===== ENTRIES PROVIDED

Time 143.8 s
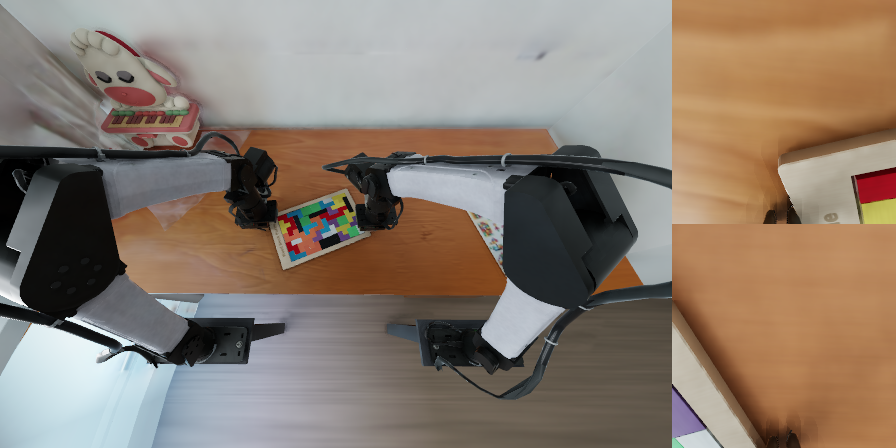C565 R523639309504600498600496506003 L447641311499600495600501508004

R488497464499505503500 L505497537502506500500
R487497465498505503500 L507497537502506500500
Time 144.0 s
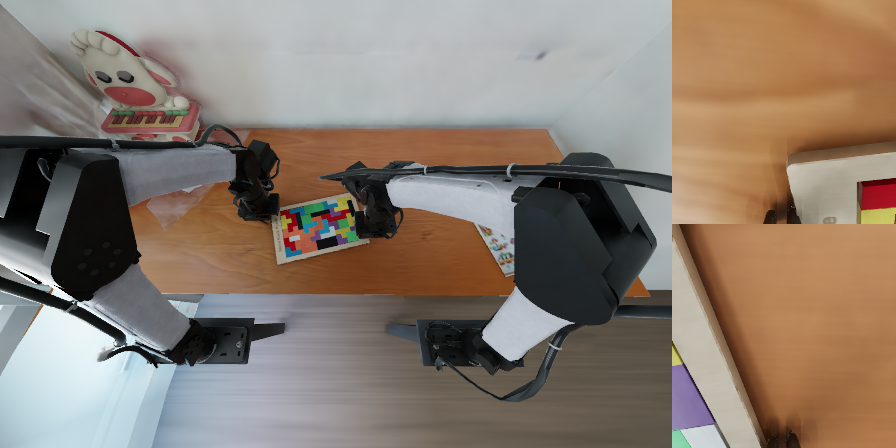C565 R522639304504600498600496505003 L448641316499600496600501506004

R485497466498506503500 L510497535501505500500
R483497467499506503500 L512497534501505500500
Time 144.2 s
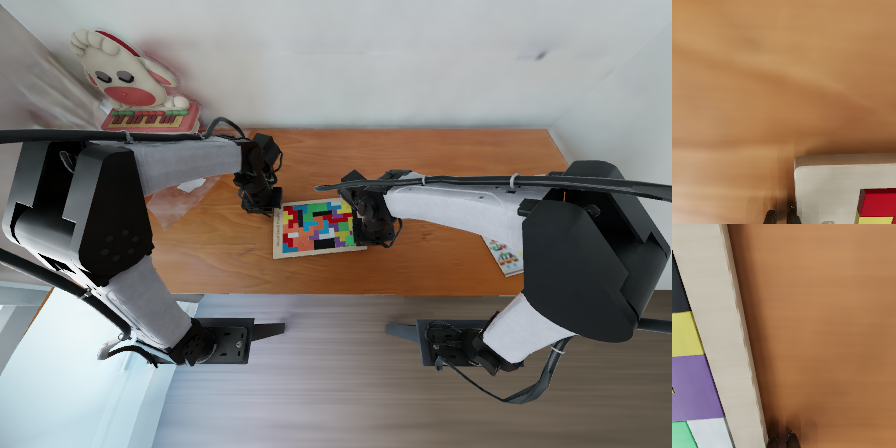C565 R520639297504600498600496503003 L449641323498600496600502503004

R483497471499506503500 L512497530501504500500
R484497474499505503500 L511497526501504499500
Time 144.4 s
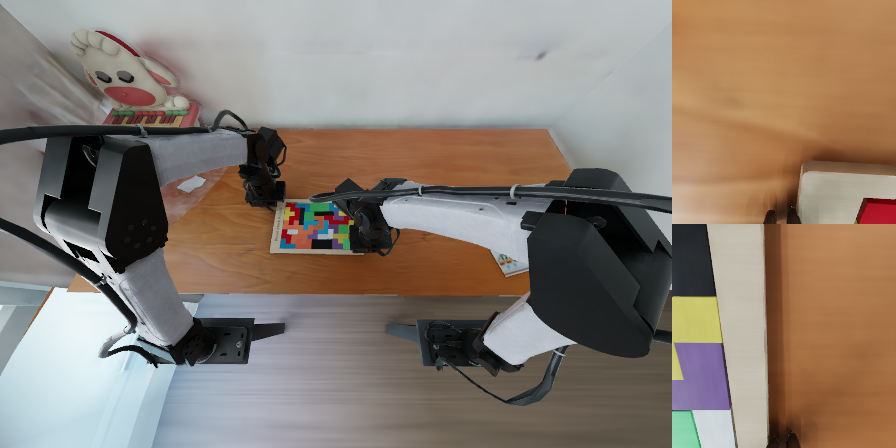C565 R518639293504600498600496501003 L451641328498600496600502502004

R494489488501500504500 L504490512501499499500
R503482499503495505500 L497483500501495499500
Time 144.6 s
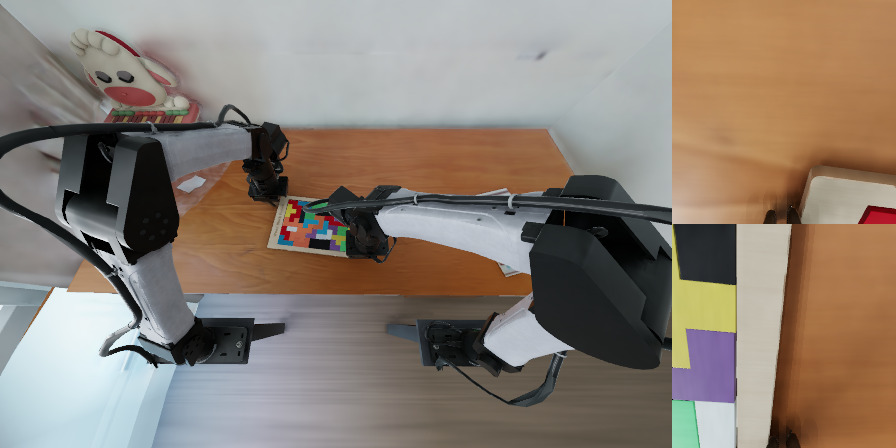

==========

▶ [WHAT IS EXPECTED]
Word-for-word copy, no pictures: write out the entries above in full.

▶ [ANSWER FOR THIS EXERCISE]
Time 143.8 s
C565 R523639309504600498600496506003 L447641311499600495600501508004

R488497464499505503500 L505497537502506500500
R487497465498505503500 L507497537502506500500
Time 144.0 s
C565 R522639304504600498600496505003 L448641316499600496600501506004

R485497466498506503500 L510497535501505500500
R483497467499506503500 L512497534501505500500
Time 144.2 s
C565 R520639297504600498600496503003 L449641323498600496600502503004

R483497471499506503500 L512497530501504500500
R484497474499505503500 L511497526501504499500
Time 144.4 s
C565 R518639293504600498600496501003 L451641328498600496600502502004

R494489488501500504500 L504490512501499499500
R503482499503495505500 L497483500501495499500
Time 144.6 s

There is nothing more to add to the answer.